Le montant de l’investissement du Fond de soutien aux start-up est-il plafonné ? 
C’est un mécanisme d’investissement qui traite au cas par cas, il est difficile de parler d’un plafonnement. Ce n’est pas le modèle Ansej. C’est une entrée au capital des entreprises prometteuses, le Fond n’utilisera donc pas un financement par le crédit. Lorsque quelqu’un a un projet innovant, il présente son opportunité pour tenter de convaincre le Fond de rentrer avec son capital et avec une prise de participation. Cela suppose que pour certaines entreprises, le montant ne dépasse pas quelques dizaines de millions de dinars, alors que pour d’autres, ce sera des millions de dinars qui seront injectés pour financer en phase d’amorçage des projets qui pourraient devenir créateurs de richesses.

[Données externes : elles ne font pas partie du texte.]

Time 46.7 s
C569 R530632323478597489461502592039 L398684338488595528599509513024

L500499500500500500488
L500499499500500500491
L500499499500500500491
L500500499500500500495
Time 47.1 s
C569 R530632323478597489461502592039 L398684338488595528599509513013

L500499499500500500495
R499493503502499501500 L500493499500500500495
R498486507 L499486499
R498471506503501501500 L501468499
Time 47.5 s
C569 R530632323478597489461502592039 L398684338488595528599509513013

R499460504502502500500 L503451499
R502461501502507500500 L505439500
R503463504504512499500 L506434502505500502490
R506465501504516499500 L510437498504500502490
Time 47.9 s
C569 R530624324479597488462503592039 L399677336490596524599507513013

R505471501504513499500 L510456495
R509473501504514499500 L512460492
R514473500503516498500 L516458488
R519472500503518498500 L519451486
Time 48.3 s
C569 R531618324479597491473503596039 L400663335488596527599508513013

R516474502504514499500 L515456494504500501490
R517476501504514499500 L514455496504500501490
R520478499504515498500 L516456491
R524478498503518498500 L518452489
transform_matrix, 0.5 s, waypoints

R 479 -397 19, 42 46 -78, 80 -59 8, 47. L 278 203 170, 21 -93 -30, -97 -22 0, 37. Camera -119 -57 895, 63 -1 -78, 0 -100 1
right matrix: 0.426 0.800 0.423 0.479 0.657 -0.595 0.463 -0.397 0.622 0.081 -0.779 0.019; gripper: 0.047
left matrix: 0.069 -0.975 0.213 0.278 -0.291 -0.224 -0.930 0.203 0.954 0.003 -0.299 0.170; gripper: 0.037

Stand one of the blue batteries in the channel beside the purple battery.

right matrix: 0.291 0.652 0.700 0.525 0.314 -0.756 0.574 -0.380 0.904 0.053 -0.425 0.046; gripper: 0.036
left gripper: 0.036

Pour certains, le tissus juridique et institutionnel demeure inapproprié pour insuffler une dynamique devant renforcer l’innovation. Qu’en pensez-vous ? 
Le gouvernement a mis les moyens pour accompagner les jeunes, l’innovation et la technologie. Mais aussi pour s’enquérir de leurs propositions, projets et offres. Il y a eu des avancées en matière de cadre juridique. La nouvelle législation a, d’ailleurs, permit de définir le statut de start-up et a déterminé les dispositions légaux de soutien.  Il reste, néanmoins,  quelques détails qui  devront se régler au fur et à mesure pour conférer davantage d’efficacité et d’efficience en matière de création d’entreprises innovantes. Les textes de loi doivent suivre la dynamique enclenchée en 2020 à travers la création et la révision  de certains textes pour accélérer la cadence de création de start-up et prendre en charge les différentes contraintes liées à l’environnement.